The MA by Gao [23] included only the four trials with gefitinib as monotherapy vs. chemotherapy and the two trials with erlotinib as monotherapy. Like our MA, these authors found that TKIs significantly increased PFS but did not modify OS. Our MA updates the results of this previous MA by adding more recent data for some of the six trials included dealing with gefitinib and erlotinib and by including two additional trials assessing afatinib, namely, LUX Lung 3 and LUX Lung 6. In addition, our MA assessed the side effects of TKIs and chemotherapy.

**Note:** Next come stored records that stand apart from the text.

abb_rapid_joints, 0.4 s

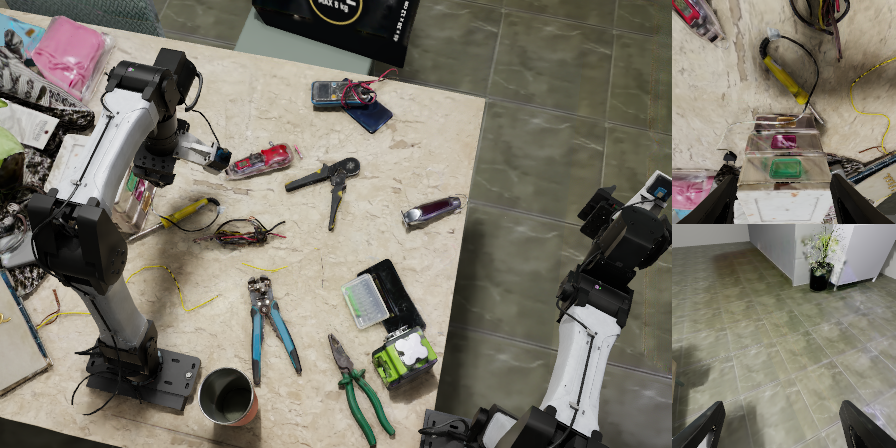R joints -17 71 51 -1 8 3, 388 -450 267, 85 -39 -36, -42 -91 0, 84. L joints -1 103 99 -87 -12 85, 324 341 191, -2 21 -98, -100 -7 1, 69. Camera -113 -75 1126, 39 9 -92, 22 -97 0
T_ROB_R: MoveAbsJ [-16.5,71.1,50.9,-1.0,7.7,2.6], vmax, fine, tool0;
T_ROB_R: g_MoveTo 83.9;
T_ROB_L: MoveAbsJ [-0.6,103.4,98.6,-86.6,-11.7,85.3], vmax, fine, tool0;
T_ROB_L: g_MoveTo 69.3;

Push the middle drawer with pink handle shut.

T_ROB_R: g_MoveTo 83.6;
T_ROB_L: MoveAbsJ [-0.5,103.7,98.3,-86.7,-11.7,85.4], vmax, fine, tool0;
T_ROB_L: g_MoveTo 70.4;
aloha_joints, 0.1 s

Very recently, a network meta-analysis (NMA) was published by Popat et al. [24]. This NMA included RCTs comparing EGFR-TKIs with doublet chemotherapy in first line NSCLC but also all trials comparing various regimens of chemotherapy in order to perform indirect comparisons between the 3 TKIs (no statistically significant difference either in PFS or in OS between the 3 TKIs). It did not assess side-effects of TKIs and of chemotherapy. It did not compare the efficacy on OS of EGFR TKIs among mutated and wild-type patients.

Finally, the MA by Haaland et al. [25] , which assessed separately the HRs PFS for each of the three TKIs compared with chemotherapy (with each of all three TKIs being statistically significantly better than chemotherapy, with no difference between TKIs) and no evidence that gefitinib, erlotinib of afatinib improved OS compared with chemotherapy.

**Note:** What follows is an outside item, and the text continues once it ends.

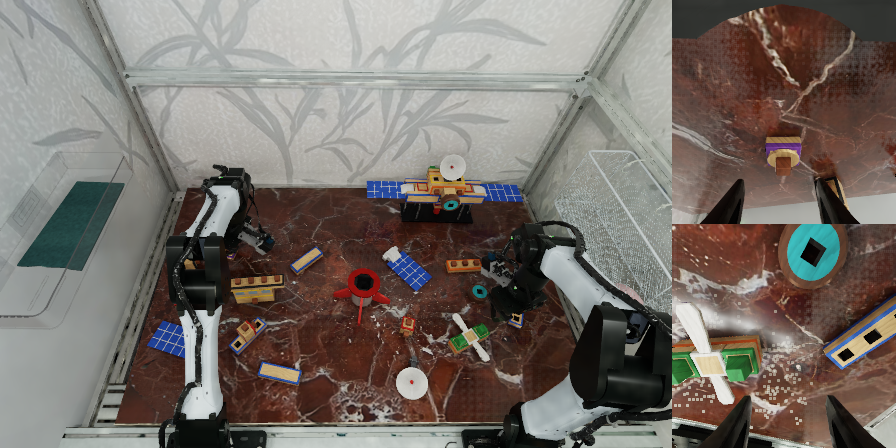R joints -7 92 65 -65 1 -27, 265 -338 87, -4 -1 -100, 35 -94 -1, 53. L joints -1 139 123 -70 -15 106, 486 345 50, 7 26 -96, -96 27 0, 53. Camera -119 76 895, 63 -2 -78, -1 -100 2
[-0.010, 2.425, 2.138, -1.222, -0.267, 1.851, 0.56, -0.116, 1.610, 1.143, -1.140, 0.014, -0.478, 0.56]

Considering these results (no superior effect on OS of TKIs over chemotherapy in mutated patients, contrasting with a marked beneficial effect on PFS), studies of longer duration, perhaps with a different design (run-in phase of fixed duration with a TKI for all mutated patients, followed by randomization between chemotherapy and prolonged TKI before the appearance of a resistance to TKI therapy) should be undertaken. Future studies should compare various TKIs, such as the LUX-Lung 7 study, a head-t- head phase IIb trial comparing afatinib with gefitinib in first line treatment of mutated lung adenocarcinomas.

Together, exon 19 deletions and punctual mutation L858R located inside exon 21 represent 85 % of all EGFR mutations and confer a major sensitivity of tumour cells to TKIs [26]. More generally, all kinds of mutations do not confer the same sensitivity to TKIs. Some mutations confer a resistance to TKIs. Actually, tumours from patients treated with gefitinib or erlotinib may present a secondary resistance to these TKIs, possibly related to the T790M mutation inside exon 20. This later mutation is present in about 50 % of patients with acquired resistance to TKIs [27]. The occurrence of this mutation is probably related to selection pressure since it is rarely detected in naive patients. Another mutation conferring resistance to TKIs is D761Y mutation in exon 19, although much more frequently found than T790M [27]. Punctual insertions in exon 20 are also associated with poorer responses to TKIs. A recent study confirmed that sensitivity of tumour cells to TKIs varies greatly with the kind of mutation and that some mutations confer a modified sensitivity to erlotinib or gefitinib [28]. For both LUX-Lung 3 and LUX-Lung 6 studies, results were better in the Del19 subgroup. Therefore, the effects of TKIs should be studied more specifically in the various kinds of EGFR mutations.

5 Conclusion

The present MA shows no benefit on OS of first-line TKIs monotherapy compared with first-line chemotherapy in NSCLC. However, afatinib shows promising results in del19 patients. In EGFR-mutated patients, TKIs should be prescribed as first line therapy due to a better safety profile. Ongoing studies aim to compare the effects of various TKIs in order to determine the best therapeutic option. In wild-type patients or patients with unknown mutational status, first-line treatment should be chemotherapy.